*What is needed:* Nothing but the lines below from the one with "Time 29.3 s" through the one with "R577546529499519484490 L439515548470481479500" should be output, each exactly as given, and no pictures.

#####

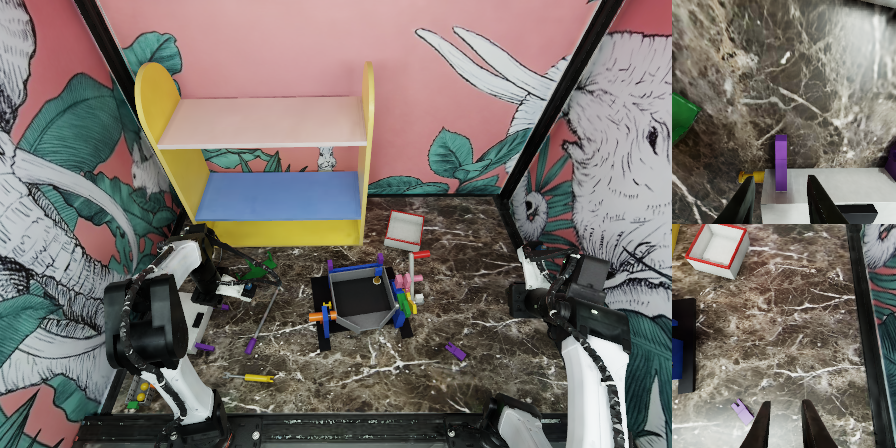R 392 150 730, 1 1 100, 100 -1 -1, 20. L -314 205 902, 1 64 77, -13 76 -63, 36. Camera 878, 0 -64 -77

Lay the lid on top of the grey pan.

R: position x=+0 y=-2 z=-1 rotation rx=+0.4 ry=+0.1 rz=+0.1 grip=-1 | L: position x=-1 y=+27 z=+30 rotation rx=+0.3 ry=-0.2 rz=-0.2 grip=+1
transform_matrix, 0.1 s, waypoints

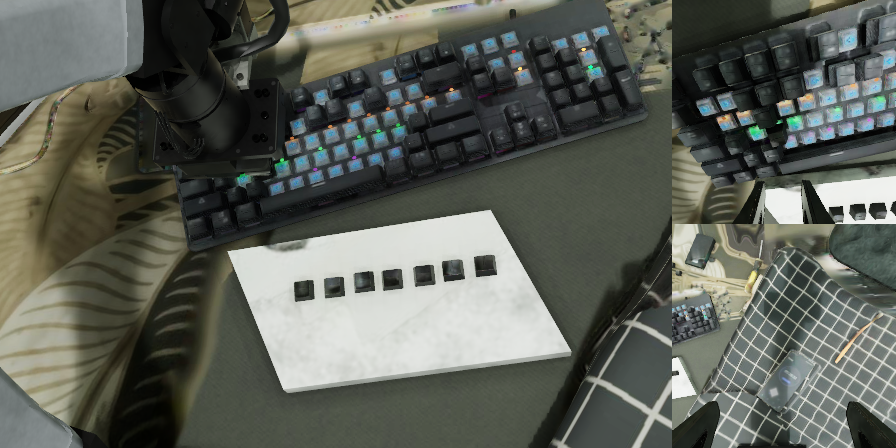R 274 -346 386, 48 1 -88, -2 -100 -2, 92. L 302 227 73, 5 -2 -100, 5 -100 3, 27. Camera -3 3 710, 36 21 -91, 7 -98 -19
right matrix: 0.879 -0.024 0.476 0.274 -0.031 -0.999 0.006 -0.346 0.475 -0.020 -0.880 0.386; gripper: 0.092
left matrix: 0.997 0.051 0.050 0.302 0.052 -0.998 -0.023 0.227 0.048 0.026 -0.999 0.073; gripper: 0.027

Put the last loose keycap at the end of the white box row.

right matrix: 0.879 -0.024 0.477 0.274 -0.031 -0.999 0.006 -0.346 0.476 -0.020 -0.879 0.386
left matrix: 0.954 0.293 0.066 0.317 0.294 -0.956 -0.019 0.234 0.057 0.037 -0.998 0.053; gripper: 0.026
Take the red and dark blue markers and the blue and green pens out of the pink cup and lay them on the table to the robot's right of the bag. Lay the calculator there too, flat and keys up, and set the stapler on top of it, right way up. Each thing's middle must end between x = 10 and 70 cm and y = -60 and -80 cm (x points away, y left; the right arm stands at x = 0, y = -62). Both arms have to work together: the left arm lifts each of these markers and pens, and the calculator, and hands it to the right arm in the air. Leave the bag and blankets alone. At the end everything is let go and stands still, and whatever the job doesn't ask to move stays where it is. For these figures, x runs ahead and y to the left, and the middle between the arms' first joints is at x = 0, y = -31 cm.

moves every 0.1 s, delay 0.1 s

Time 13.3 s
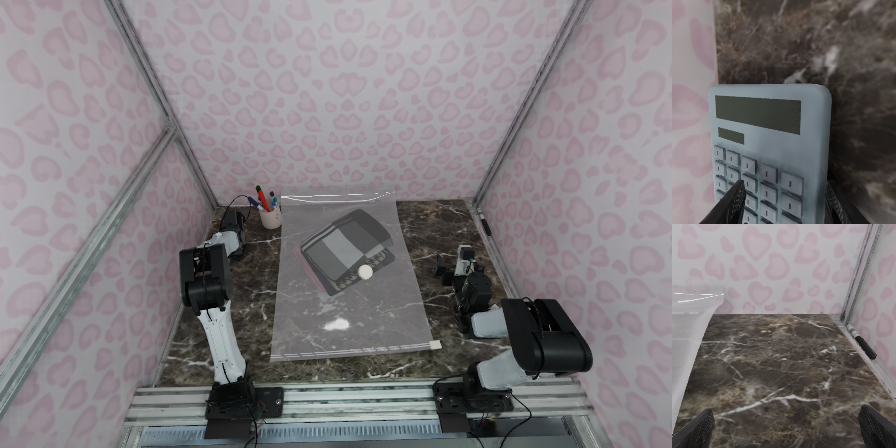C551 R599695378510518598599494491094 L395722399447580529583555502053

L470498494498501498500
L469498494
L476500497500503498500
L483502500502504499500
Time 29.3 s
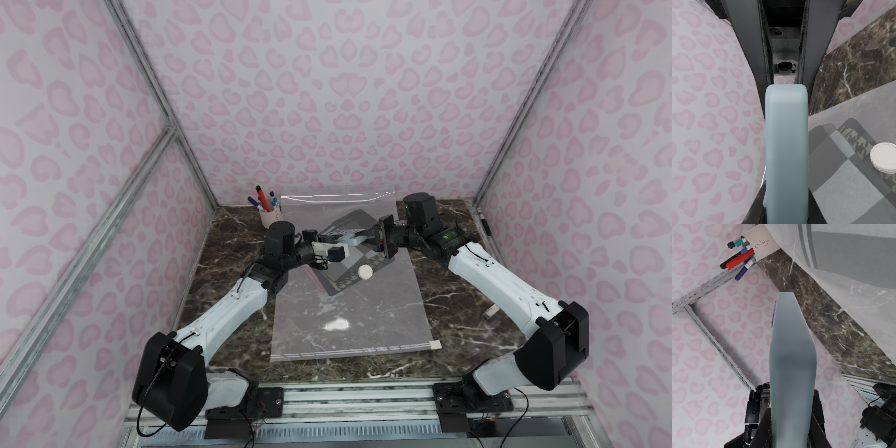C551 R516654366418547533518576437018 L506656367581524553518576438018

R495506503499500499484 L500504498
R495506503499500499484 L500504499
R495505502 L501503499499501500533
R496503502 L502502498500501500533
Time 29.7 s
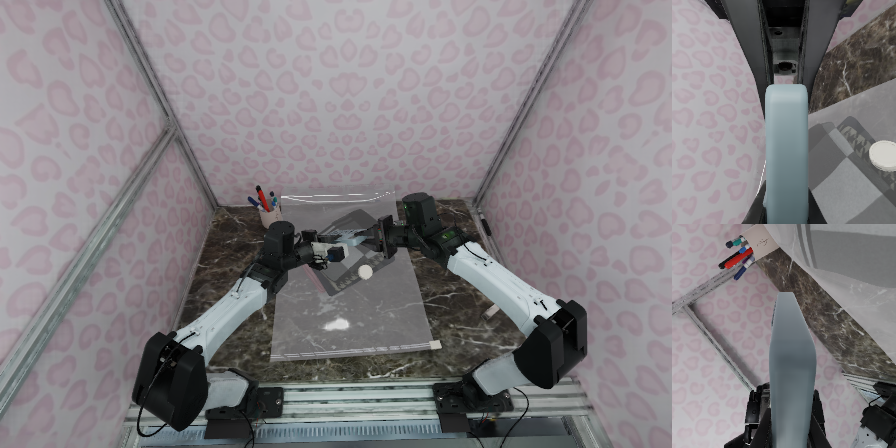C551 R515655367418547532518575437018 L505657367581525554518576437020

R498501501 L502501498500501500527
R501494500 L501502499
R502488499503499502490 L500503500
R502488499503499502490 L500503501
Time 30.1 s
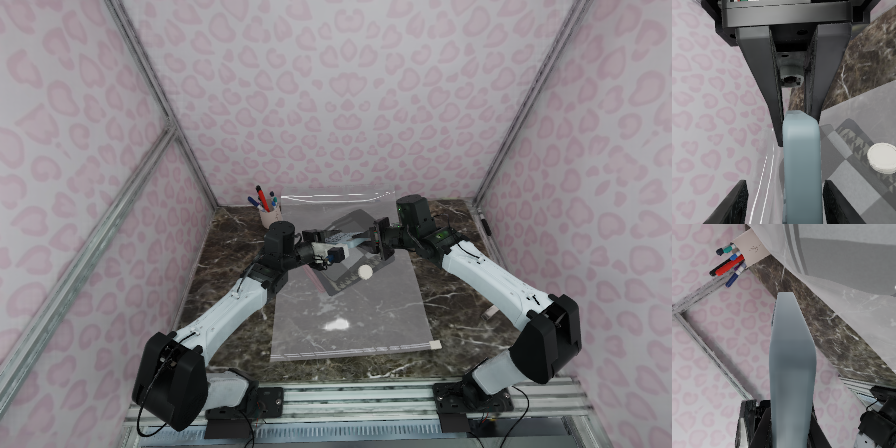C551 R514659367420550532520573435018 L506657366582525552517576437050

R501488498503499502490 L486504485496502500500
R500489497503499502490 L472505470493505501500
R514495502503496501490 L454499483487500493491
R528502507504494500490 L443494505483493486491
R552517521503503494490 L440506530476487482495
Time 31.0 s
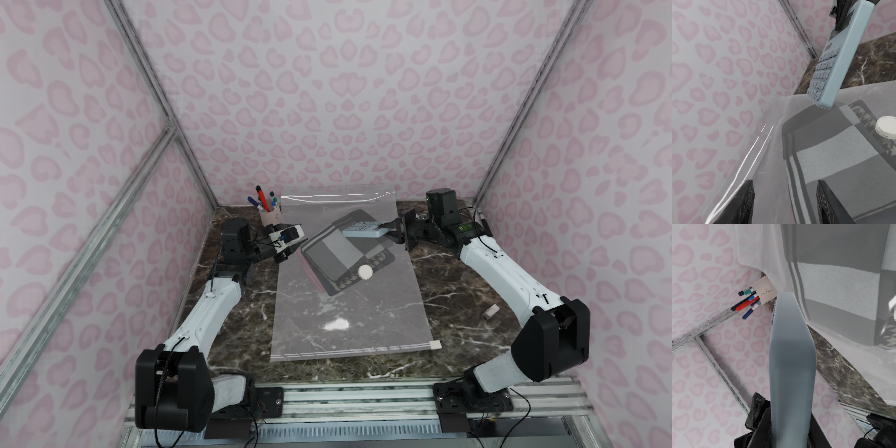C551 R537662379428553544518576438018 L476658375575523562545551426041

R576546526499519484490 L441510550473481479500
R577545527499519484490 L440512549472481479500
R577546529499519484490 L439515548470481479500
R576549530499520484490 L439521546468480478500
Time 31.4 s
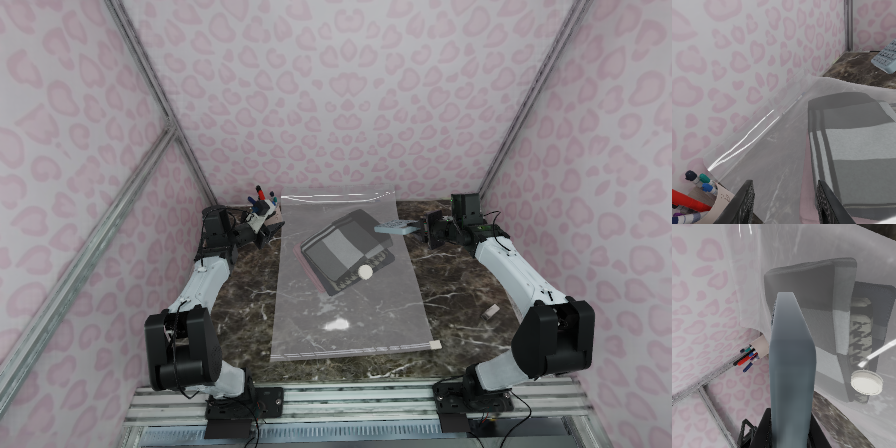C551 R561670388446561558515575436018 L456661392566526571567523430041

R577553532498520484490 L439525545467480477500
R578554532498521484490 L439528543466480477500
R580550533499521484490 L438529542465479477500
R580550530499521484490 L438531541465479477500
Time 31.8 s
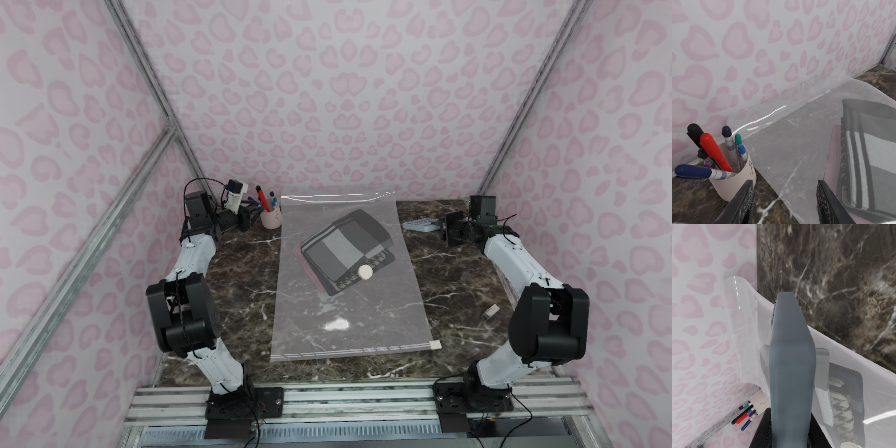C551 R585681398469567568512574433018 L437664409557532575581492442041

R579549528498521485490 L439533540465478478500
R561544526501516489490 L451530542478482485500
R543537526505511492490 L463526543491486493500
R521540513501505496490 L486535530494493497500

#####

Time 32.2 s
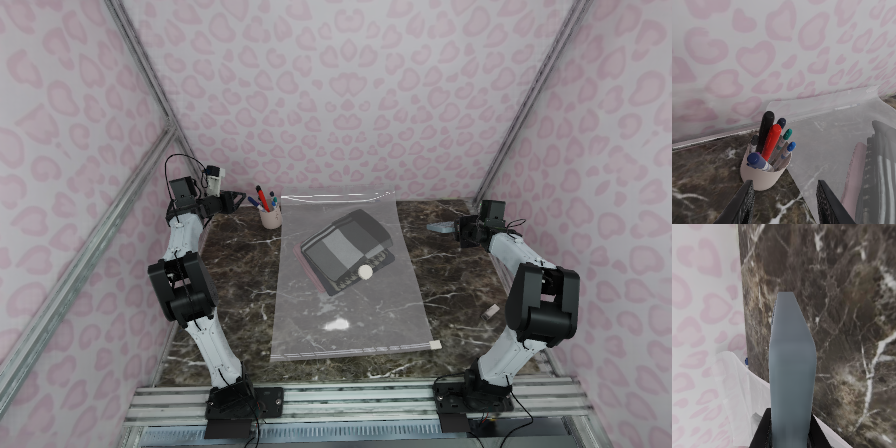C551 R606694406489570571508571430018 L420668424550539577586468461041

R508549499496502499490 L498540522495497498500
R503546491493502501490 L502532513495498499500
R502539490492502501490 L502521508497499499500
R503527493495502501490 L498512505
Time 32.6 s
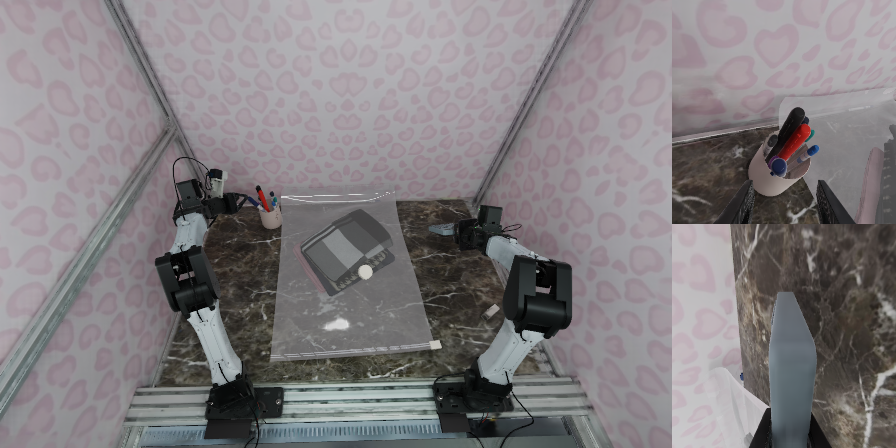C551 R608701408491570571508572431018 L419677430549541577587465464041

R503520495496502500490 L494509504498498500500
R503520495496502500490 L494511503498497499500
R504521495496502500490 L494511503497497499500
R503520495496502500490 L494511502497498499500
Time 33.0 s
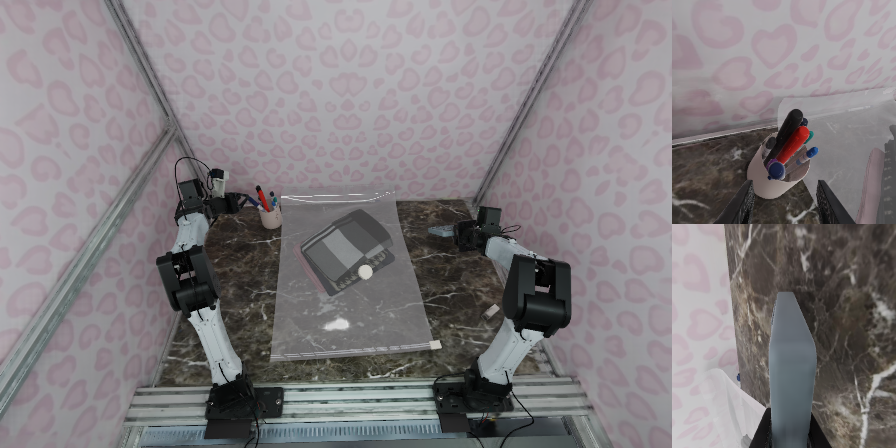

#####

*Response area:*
Time 29.3 s
C551 R516654366418547533518576437018 L506656367581524553518576438018

R495506503499500499484 L500504498
R495506503499500499484 L500504499
R495505502 L501503499499501500533
R496503502 L502502498500501500533
Time 29.7 s
C551 R515655367418547532518575437018 L505657367581525554518576437020

R498501501 L502501498500501500527
R501494500 L501502499
R502488499503499502490 L500503500
R502488499503499502490 L500503501
Time 30.1 s
C551 R514659367420550532520573435018 L506657366582525552517576437050

R501488498503499502490 L486504485496502500500
R500489497503499502490 L472505470493505501500
R514495502503496501490 L454499483487500493491
R528502507504494500490 L443494505483493486491
R552517521503503494490 L440506530476487482495
Time 31.0 s
C551 R537662379428553544518576438018 L476658375575523562545551426041

R576546526499519484490 L441510550473481479500
R577545527499519484490 L440512549472481479500
R577546529499519484490 L439515548470481479500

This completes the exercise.